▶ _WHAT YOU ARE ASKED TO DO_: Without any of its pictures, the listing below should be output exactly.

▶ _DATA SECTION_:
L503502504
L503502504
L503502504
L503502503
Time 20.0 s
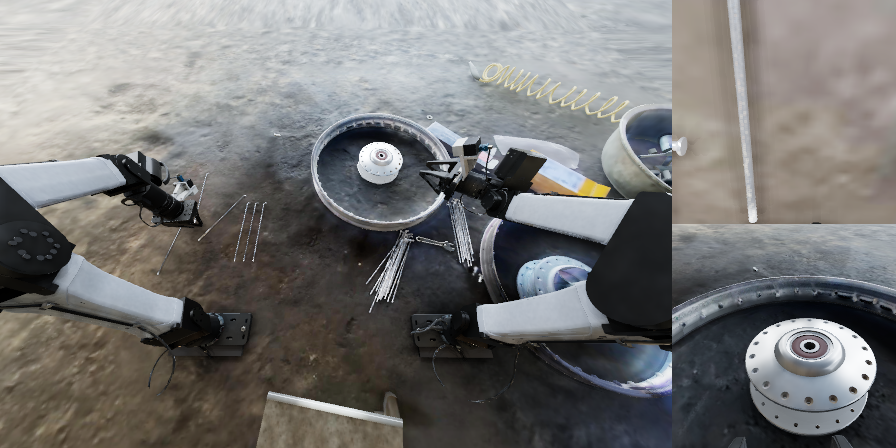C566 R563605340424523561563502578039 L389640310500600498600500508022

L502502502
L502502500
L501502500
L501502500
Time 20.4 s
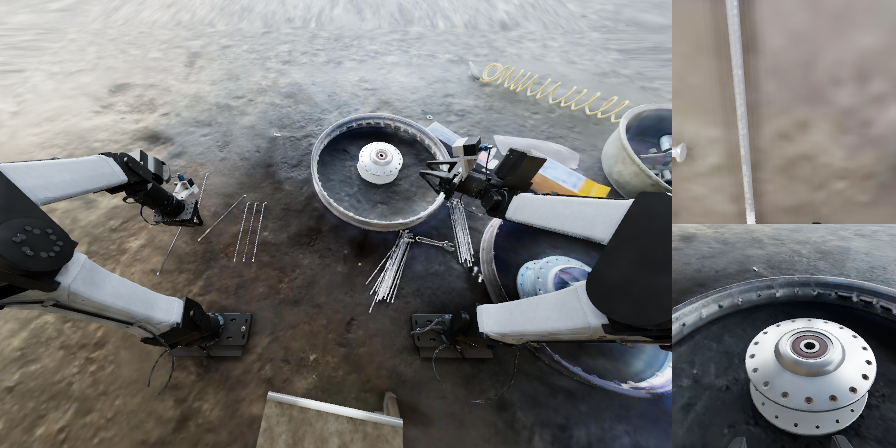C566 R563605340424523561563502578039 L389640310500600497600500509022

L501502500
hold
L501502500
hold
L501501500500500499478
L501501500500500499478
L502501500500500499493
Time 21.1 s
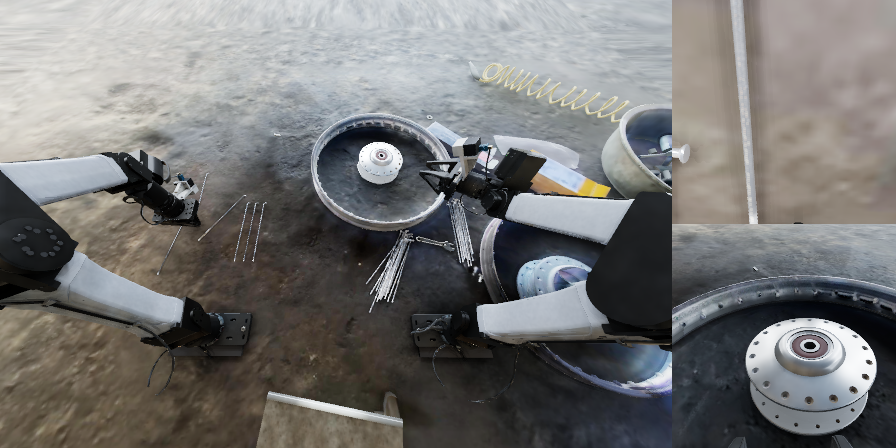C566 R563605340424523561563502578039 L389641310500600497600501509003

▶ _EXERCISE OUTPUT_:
L503502504
L503502504
L503502504
L503502503
Time 20.0 s
C566 R563605340424523561563502578039 L389640310500600498600500508022

L502502502
L502502500
L501502500
L501502500
Time 20.4 s
C566 R563605340424523561563502578039 L389640310500600497600500509022

L501502500
hold
L501502500
hold
L501501500500500499478
L501501500500500499478
L502501500500500499493
Time 21.1 s
C566 R563605340424523561563502578039 L389641310500600497600501509003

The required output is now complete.